見学を終え、新幹線の時間まで時間を潰そうとスマホを見てた矢先、『電気設備故障のため東海道新幹線が大幅遅れ。復旧見込未定』なんてニュースが流れてこんできた。
なんて最悪のタイミング!とはいえまだ14時、遅くても夜には東京に帰れるだろうと高をくくってフラフラしていたが、待てど暮らせど復旧のニュースは流れてこず、居ても立っても居られず京都駅まで向かうと、そこには見たこともないような長蛇の列が。
この時点で面食らうもまだ都合のいいバイアスに目を曇らせていた私は、「待ってれば数時間遅れで到着するだろうし、それまでせいぜい京都を楽しむべ」と初めての京懐石を堪能しに向かった。
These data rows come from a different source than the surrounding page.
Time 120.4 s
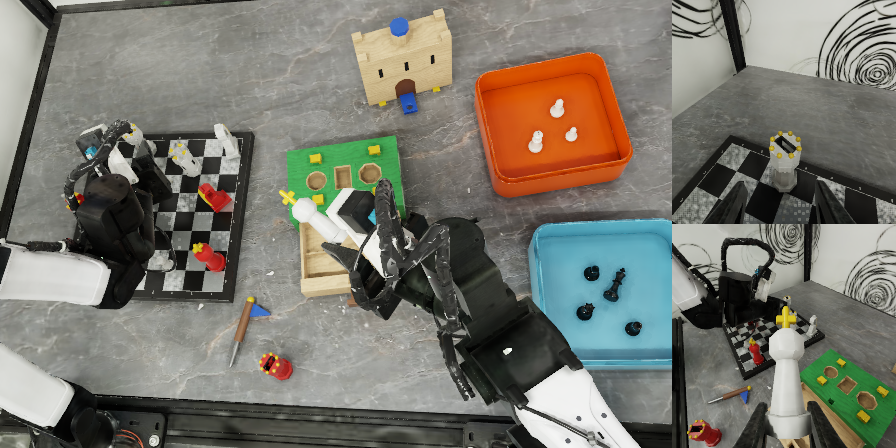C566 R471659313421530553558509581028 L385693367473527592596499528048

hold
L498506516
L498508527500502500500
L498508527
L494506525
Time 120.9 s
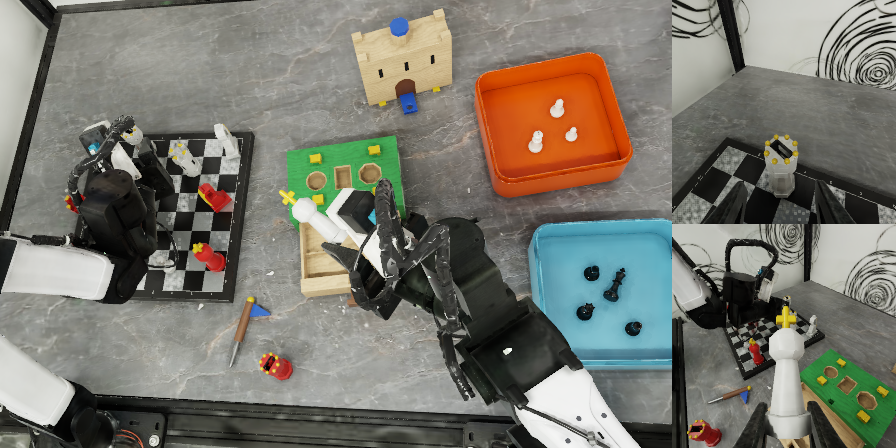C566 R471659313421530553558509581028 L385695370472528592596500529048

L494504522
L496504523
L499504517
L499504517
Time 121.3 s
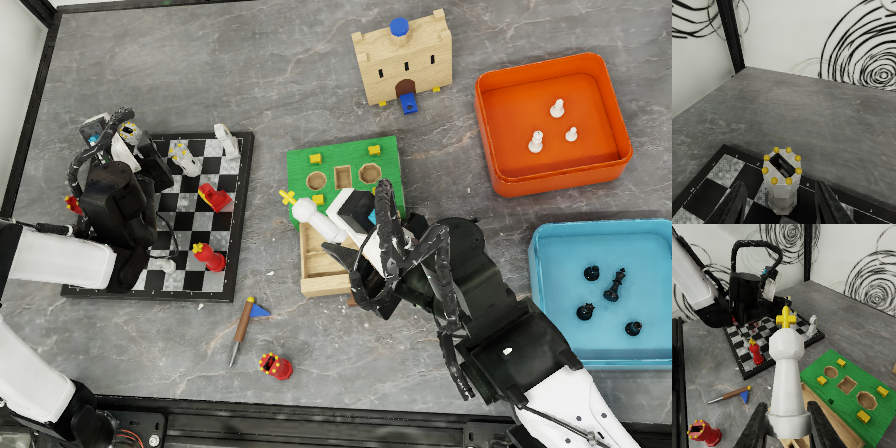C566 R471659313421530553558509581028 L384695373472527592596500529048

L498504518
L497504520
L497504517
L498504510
ぐじもかぶら煮も初めて食べましたよ。繊細なお味で大いに結構でした。

食べ終わって再び様子をうかがうも、いまだ乗車予定の便は再開見込みは立たず、しびれを切らしてみどりの窓口まで向かうと、かろうじて動いている前の便に振り替えてもらえた。知らなかったことだが、新幹線の指定席は他の便の指定席へ振り替えてもらうことが可能らしい。それができるなら、もっと早くにお願いすればよかった……。
ホーム上では「終電に間に合わない恐れがある」「なるべく載れる新幹線に乗ってください」と恐ろしげなアナウンスが響き、東京へ帰る人々の群れは心配そうに線路の先を見つめていた。
時刻は21時30分。明日から出勤なのにこんな時間まで京都にいるなんて思ってもみなかったし、物理的にギリギリ可能だったのでびっくりした。

まあ少なくとも帰れたわけだし、トラブルも旅の醍醐味ということですね。